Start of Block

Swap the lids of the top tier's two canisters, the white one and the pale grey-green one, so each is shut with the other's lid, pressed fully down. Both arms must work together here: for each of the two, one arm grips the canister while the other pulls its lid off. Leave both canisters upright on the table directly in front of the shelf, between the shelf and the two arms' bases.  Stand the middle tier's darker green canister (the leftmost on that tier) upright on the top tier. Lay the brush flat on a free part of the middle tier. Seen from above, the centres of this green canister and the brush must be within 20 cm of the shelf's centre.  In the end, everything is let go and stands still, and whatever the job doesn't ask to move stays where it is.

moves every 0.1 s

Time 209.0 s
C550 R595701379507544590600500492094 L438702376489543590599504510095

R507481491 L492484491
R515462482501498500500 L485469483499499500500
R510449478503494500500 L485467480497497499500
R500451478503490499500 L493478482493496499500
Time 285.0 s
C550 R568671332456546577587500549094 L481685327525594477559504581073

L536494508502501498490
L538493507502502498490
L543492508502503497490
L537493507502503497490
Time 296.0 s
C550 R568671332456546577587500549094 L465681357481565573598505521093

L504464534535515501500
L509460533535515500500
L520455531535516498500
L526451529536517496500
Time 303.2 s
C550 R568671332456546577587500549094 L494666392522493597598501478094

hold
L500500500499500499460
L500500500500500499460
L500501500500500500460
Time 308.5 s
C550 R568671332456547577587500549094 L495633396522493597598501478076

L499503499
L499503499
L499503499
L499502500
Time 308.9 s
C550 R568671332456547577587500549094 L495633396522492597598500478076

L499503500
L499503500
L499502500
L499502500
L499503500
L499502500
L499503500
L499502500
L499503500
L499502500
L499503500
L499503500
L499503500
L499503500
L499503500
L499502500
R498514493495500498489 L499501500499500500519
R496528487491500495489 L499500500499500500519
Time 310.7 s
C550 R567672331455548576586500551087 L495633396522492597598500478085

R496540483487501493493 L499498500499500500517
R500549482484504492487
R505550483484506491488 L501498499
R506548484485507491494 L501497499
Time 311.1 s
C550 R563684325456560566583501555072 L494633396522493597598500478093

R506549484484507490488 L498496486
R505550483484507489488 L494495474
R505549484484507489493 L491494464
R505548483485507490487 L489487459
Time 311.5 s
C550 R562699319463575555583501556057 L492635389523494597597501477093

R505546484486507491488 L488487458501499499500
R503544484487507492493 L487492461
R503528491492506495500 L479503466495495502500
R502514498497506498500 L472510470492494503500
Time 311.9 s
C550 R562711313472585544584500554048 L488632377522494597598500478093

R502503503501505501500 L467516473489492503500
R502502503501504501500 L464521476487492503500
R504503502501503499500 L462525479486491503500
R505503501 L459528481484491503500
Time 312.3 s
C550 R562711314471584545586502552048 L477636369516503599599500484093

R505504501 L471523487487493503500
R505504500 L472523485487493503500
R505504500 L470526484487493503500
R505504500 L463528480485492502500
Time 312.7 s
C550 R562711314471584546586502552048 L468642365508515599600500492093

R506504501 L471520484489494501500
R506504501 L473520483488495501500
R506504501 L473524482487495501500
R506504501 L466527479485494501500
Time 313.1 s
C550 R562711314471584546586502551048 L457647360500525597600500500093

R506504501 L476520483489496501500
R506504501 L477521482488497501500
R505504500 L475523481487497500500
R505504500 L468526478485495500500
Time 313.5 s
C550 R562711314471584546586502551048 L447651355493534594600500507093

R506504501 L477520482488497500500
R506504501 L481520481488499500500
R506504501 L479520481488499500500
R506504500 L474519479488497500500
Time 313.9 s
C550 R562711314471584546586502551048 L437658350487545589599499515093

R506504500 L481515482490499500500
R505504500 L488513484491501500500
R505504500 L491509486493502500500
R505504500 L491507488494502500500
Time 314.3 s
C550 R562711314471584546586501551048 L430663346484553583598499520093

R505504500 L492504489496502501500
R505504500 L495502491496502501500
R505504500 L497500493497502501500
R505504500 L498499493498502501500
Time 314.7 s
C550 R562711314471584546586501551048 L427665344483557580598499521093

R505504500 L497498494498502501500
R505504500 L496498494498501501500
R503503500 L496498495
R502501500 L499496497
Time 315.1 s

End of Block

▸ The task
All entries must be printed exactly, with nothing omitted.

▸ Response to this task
Swap the lids of the top tier's two canisters, the white one and the pale grey-green one, so each is shut with the other's lid, pressed fully down. Both arms must work together here: for each of the two, one arm grips the canister while the other pulls its lid off. Leave both canisters upright on the table directly in front of the shelf, between the shelf and the two arms' bases.  Stand the middle tier's darker green canister (the leftmost on that tier) upright on the top tier. Lay the brush flat on a free part of the middle tier. Seen from above, the centres of this green canister and the brush must be within 20 cm of the shelf's centre.  In the end, everything is let go and stands still, and whatever the job doesn't ask to move stays where it is.

moves every 0.1 s

Time 209.0 s
C550 R595701379507544590600500492094 L438702376489543590599504510095

R507481491 L492484491
R515462482501498500500 L485469483499499500500
R510449478503494500500 L485467480497497499500
R500451478503490499500 L493478482493496499500
Time 285.0 s
C550 R568671332456546577587500549094 L481685327525594477559504581073

L536494508502501498490
L538493507502502498490
L543492508502503497490
L537493507502503497490
Time 296.0 s
C550 R568671332456546577587500549094 L465681357481565573598505521093

L504464534535515501500
L509460533535515500500
L520455531535516498500
L526451529536517496500
Time 303.2 s
C550 R568671332456546577587500549094 L494666392522493597598501478094

hold
L500500500499500499460
L500500500500500499460
L500501500500500500460
Time 308.5 s
C550 R568671332456547577587500549094 L495633396522493597598501478076

L499503499
L499503499
L499503499
L499502500
Time 308.9 s
C550 R568671332456547577587500549094 L495633396522492597598500478076

L499503500
L499503500
L499502500
L499502500
L499503500
L499502500
L499503500
L499502500
L499503500
L499502500
L499503500
L499503500
L499503500
L499503500
L499503500
L499502500
R498514493495500498489 L499501500499500500519
R496528487491500495489 L499500500499500500519
Time 310.7 s
C550 R567672331455548576586500551087 L495633396522492597598500478085

R496540483487501493493 L499498500499500500517
R500549482484504492487
R505550483484506491488 L501498499
R506548484485507491494 L501497499
Time 311.1 s
C550 R563684325456560566583501555072 L494633396522493597598500478093

R506549484484507490488 L498496486
R505550483484507489488 L494495474
R505549484484507489493 L491494464
R505548483485507490487 L489487459
Time 311.5 s
C550 R562699319463575555583501556057 L492635389523494597597501477093

R505546484486507491488 L488487458501499499500
R503544484487507492493 L487492461
R503528491492506495500 L479503466495495502500
R502514498497506498500 L472510470492494503500
Time 311.9 s
C550 R562711313472585544584500554048 L488632377522494597598500478093

R502503503501505501500 L467516473489492503500
R502502503501504501500 L464521476487492503500
R504503502501503499500 L462525479486491503500
R505503501 L459528481484491503500
Time 312.3 s
C550 R562711314471584545586502552048 L477636369516503599599500484093

R505504501 L471523487487493503500
R505504500 L472523485487493503500
R505504500 L470526484487493503500
R505504500 L463528480485492502500
Time 312.7 s
C550 R562711314471584546586502552048 L468642365508515599600500492093

R506504501 L471520484489494501500
R506504501 L473520483488495501500
R506504501 L473524482487495501500
R506504501 L466527479485494501500
Time 313.1 s
C550 R562711314471584546586502551048 L457647360500525597600500500093

R506504501 L476520483489496501500
R506504501 L477521482488497501500
R505504500 L475523481487497500500
R505504500 L468526478485495500500
Time 313.5 s
C550 R562711314471584546586502551048 L447651355493534594600500507093

R506504501 L477520482488497500500
R506504501 L481520481488499500500
R506504501 L479520481488499500500
R506504500 L474519479488497500500
Time 313.9 s
C550 R562711314471584546586502551048 L437658350487545589599499515093

R506504500 L481515482490499500500
R505504500 L488513484491501500500
R505504500 L491509486493502500500
R505504500 L491507488494502500500
Time 314.3 s
C550 R562711314471584546586501551048 L430663346484553583598499520093

R505504500 L492504489496502501500
R505504500 L495502491496502501500
R505504500 L497500493497502501500
R505504500 L498499493498502501500
Time 314.7 s
C550 R562711314471584546586501551048 L427665344483557580598499521093

R505504500 L497498494498502501500
R505504500 L496498494498501501500
R503503500 L496498495
R502501500 L499496497
Time 315.1 s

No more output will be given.